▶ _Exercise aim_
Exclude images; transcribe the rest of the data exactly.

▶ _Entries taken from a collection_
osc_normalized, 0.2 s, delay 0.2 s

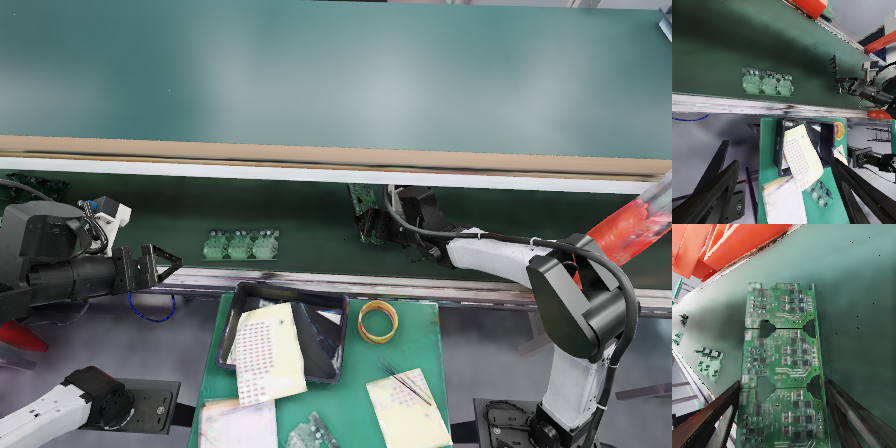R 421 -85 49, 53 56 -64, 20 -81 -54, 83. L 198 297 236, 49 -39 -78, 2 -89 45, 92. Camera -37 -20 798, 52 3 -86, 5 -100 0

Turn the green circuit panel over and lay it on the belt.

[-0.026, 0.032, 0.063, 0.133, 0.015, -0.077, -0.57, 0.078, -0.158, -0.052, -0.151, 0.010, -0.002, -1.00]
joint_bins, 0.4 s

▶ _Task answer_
osc_normalized, 0.2 s, delay 0.2 s

R 421 -85 49, 53 56 -64, 20 -81 -54, 83. L 198 297 236, 49 -39 -78, 2 -89 45, 92. Camera -37 -20 798, 52 3 -86, 5 -100 0

Turn the green circuit panel over and lay it on the belt.

[-0.026, 0.032, 0.063, 0.133, 0.015, -0.077, -0.57, 0.078, -0.158, -0.052, -0.151, 0.010, -0.002, -1.00]
joint_bins, 0.4 s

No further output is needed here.